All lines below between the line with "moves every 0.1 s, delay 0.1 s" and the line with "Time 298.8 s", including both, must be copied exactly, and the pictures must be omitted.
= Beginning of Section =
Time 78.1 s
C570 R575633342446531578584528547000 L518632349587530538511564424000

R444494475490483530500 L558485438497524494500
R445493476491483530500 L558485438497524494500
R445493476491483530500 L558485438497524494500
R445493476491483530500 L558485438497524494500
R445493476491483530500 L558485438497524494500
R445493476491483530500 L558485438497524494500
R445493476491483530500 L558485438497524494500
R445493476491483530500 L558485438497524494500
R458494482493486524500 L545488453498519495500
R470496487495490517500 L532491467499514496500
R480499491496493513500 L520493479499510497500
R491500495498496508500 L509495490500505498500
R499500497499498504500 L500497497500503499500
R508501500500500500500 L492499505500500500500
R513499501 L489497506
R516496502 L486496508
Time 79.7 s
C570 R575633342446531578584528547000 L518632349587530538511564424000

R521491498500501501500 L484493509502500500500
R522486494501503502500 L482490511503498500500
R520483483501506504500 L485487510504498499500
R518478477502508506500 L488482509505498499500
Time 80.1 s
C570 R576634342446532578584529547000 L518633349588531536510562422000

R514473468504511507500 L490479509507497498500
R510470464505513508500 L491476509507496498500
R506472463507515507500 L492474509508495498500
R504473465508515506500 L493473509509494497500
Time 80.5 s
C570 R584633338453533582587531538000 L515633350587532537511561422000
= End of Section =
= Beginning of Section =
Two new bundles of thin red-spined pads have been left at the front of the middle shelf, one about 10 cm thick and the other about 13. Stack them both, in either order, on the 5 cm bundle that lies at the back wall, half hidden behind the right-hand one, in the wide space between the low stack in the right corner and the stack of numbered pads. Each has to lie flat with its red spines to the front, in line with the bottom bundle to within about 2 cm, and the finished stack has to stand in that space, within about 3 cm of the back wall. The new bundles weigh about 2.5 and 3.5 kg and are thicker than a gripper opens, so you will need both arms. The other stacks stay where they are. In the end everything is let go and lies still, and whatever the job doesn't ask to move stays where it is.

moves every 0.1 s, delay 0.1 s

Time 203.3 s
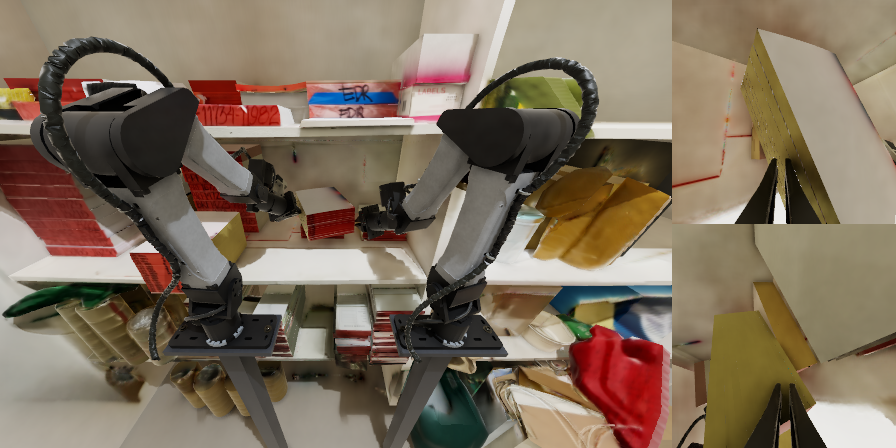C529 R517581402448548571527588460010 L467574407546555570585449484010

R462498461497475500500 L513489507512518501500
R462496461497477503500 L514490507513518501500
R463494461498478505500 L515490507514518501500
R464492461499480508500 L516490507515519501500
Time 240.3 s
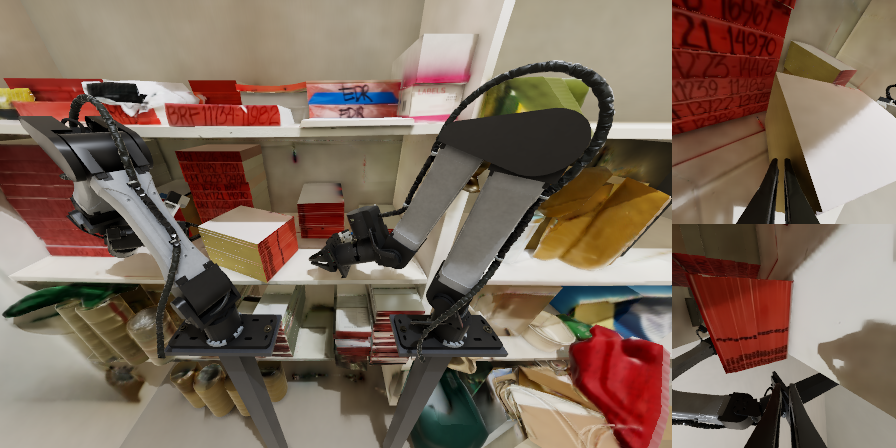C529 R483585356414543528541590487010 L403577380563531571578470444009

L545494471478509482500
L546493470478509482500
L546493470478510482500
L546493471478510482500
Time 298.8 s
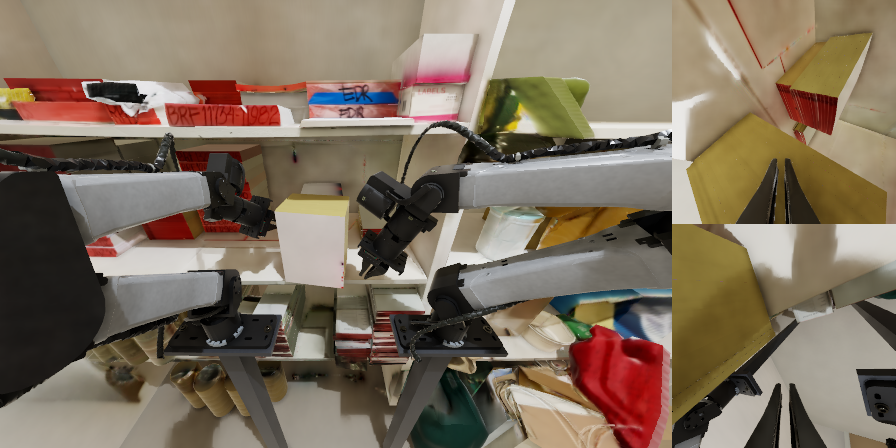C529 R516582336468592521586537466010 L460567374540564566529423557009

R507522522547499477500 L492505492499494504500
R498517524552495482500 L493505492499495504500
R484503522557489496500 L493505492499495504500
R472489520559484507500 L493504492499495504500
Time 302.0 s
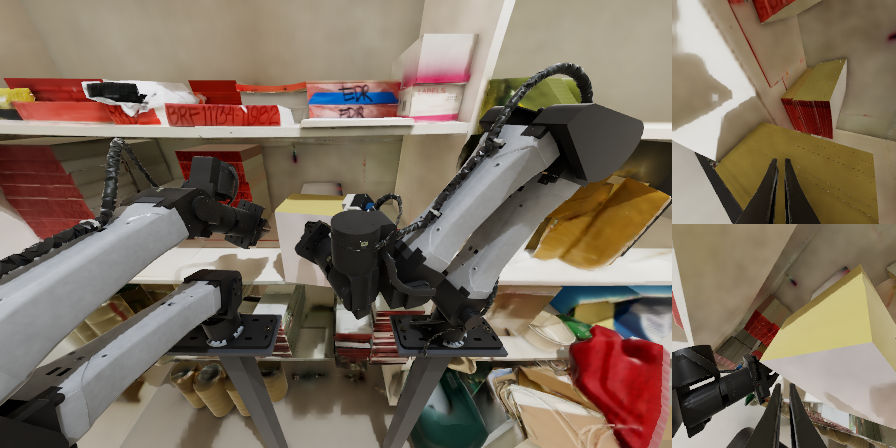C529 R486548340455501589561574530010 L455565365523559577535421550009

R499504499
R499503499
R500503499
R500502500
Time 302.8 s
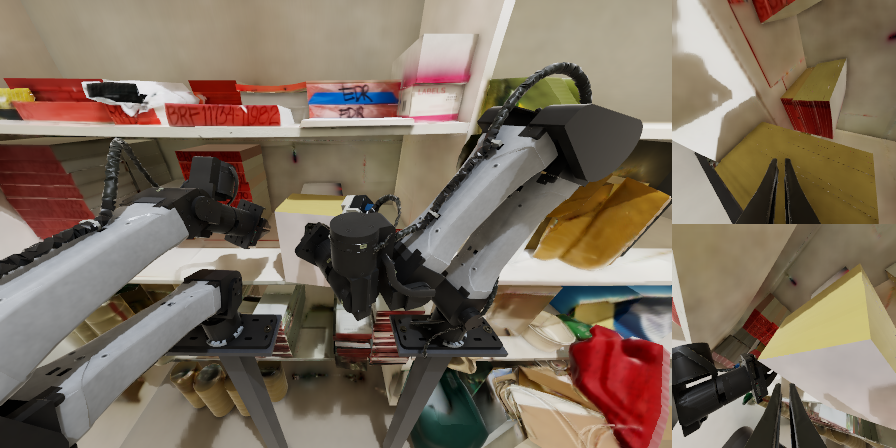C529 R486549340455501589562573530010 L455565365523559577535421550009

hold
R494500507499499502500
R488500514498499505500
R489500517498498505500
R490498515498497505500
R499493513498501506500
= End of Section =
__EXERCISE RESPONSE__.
moves every 0.1 s, delay 0.1 s

Time 203.3 s
C529 R517581402448548571527588460010 L467574407546555570585449484010

R462498461497475500500 L513489507512518501500
R462496461497477503500 L514490507513518501500
R463494461498478505500 L515490507514518501500
R464492461499480508500 L516490507515519501500
Time 240.3 s
C529 R483585356414543528541590487010 L403577380563531571578470444009

L545494471478509482500
L546493470478509482500
L546493470478510482500
L546493471478510482500
Time 298.8 s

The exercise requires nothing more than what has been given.